Re: epic seems to "phone home" to Google as much as Chrome - Why?

Hi Damacdonald, Hi Jeff -- Thanks for the posts & details!! 

The pings are related to Google's Safebrowsing which is built into Chrome/Chromium.  Essentially Google SafeBrowsing is deactivated in Epic but in the released builds the code is there though deactivated, so these pings are still getting made to try to download the list from Google -- since we have not entered in any API details, they keep failing and you're right Google can be relentless.   

They will be removed in an imminent update. 

[google's safebrowsing is disabled in Epic because the v1 api is no longer supported and the v2 api requires communication between google servers & your browser which violates your privacy, google does not make the raw data available at present -- there are other lists of malicious sites which Epic will be using, though, which can be hosted locally, actually working with those is why this code inadvertently was left in the release build] 

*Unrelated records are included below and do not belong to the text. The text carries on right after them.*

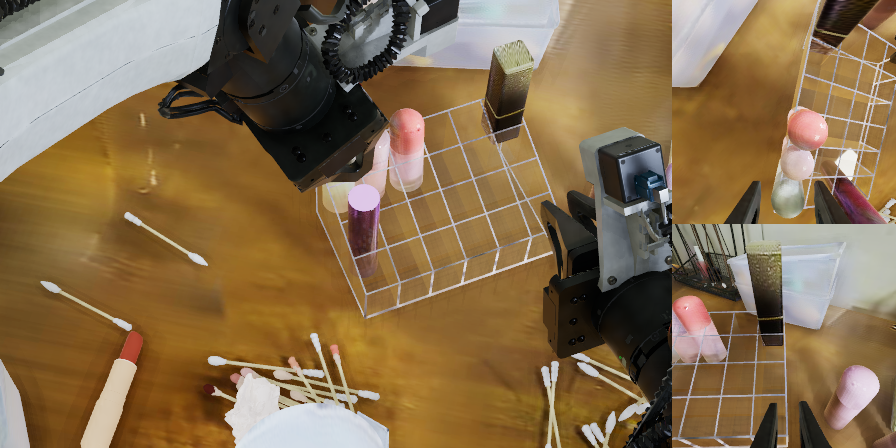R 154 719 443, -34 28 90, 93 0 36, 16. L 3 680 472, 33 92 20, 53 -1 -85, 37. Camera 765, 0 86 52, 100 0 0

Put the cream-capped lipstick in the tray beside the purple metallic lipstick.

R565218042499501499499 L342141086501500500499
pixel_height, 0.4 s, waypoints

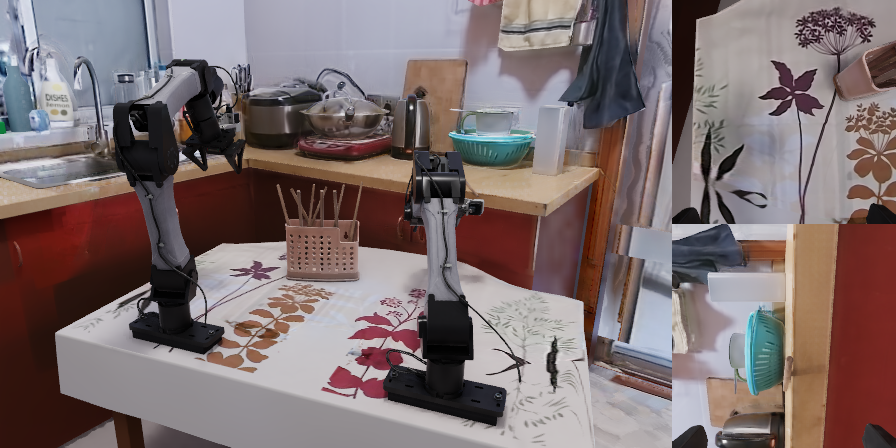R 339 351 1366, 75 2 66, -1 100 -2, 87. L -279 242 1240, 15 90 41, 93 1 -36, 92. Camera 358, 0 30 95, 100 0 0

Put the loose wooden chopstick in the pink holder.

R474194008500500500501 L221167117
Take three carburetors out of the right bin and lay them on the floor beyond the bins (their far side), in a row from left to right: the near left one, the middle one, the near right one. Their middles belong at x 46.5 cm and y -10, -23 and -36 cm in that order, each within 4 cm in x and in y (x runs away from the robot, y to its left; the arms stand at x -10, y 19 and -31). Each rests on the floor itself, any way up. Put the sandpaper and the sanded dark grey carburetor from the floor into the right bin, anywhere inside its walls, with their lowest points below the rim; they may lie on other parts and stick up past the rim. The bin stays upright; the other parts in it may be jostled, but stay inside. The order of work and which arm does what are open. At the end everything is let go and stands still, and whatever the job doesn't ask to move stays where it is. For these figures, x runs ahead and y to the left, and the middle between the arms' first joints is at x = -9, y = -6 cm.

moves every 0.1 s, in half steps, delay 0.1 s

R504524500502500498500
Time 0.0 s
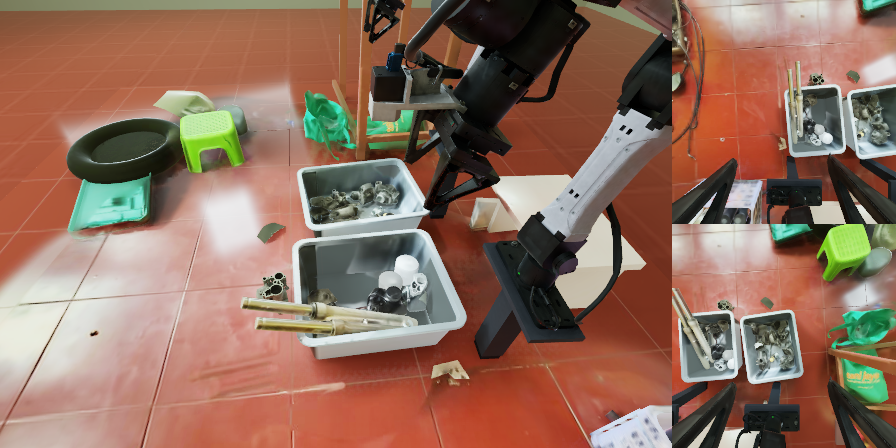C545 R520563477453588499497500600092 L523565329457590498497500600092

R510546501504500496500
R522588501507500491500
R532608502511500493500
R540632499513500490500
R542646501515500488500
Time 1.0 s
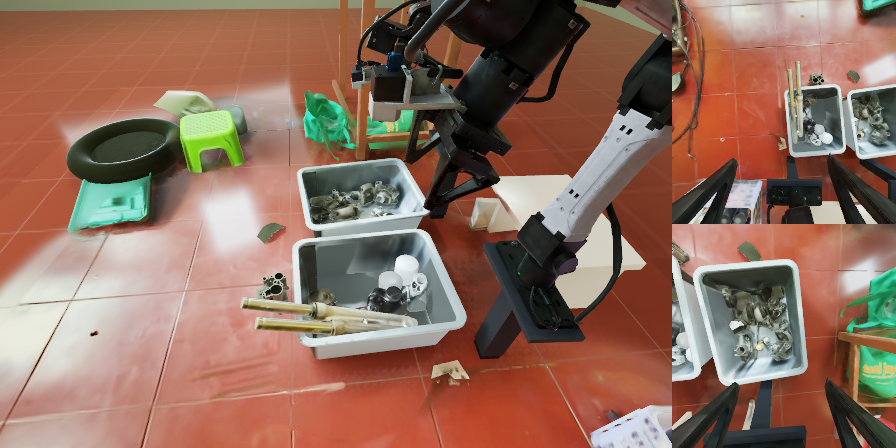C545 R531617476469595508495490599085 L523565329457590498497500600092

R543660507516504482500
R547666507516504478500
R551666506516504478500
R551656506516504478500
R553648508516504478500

I know it's a pain to use Little Snitch, but it's important to use it from time to time to make sure of Epic's integrity.  So you can ensure yourself that no calls are being made to Epic servers for example when auto-fill recommendations come up in the address bar, etc.  If you turn it on in Chrome, you'll see dozens of various calls to Google servers as you've rightfully pointed out and hence the need for a browser that's not "calling home".

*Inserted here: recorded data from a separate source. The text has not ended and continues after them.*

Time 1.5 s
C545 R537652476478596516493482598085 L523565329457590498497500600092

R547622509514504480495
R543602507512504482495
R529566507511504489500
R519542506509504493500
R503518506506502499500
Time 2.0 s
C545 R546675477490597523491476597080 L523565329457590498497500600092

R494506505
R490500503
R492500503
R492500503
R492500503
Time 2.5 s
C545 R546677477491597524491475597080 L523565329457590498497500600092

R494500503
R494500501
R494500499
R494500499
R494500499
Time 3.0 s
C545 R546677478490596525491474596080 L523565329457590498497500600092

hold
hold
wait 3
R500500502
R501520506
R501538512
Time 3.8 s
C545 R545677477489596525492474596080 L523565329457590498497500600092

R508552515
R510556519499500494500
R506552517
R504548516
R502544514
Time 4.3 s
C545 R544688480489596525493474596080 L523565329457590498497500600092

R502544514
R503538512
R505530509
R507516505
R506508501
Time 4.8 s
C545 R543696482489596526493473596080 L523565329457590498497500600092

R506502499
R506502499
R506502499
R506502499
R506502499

@Jeff -- can you post the sites where you're having the popup issues?  Do the popups happen in Chrome as well?  Epic uses the unmodified Chromium popup blocker.

Offline

#7 2013-09-11 01:06:57

damacdonald
Guest

Re: epic seems to "phone home" to Google as much as Chrome - Why?

I want to clarify my past comment about LittleSnitch being a 'pain in the ass".

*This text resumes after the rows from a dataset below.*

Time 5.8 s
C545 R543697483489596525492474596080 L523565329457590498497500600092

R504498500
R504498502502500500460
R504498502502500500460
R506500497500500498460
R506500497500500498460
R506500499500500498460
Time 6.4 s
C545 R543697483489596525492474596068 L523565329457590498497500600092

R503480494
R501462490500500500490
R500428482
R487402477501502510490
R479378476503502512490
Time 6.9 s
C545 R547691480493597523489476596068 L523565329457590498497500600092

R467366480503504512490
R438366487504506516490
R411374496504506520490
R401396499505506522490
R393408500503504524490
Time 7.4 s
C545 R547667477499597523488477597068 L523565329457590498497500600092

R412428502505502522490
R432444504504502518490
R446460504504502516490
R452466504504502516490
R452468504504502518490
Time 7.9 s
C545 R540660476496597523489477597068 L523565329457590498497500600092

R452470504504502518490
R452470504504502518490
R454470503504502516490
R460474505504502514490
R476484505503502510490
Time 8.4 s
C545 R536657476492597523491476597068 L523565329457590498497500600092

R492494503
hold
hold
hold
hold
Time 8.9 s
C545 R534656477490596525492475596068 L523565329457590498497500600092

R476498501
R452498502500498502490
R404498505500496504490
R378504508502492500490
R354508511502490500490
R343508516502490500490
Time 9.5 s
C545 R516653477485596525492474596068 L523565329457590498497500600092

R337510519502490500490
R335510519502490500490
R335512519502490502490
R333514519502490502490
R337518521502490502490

LittleSnitch is only a pain in the beginning -- until you 'train' it on what to allow and what to block.

As LittleSnitch builds-up its rule set it becomes less and less intrusive until it only alerts on "new"
outbound connect attempts.

At this point I will not use a Macintosh without LittleSnitch installed and I encourage all Mac users to
install it.

I do not want my previous comment to give anyone the impression that LittleSnitch is not a great
application.  Its use is vital to see exactly what information is flowing out.  But in the beginning, it
alerts a lot, which only illustrates how many browsers and websites are trying to take user information
in the background, without any notification.

Offline

#8 2013-09-16 18:16:12

sai
Guest

Re: epic seems to "phone home" to Google as much as Chrome - Why?

You can download the latest update for mac and windows....! This behavior is stopped now. Thank you for making Epic better....!

Offline

#9 2013-09-19 07:07:55

alok
Administrator

Re: epic seems to "phone home" to Google as much as Chrome - Why?

LittleSnitch is a super tool - second that!!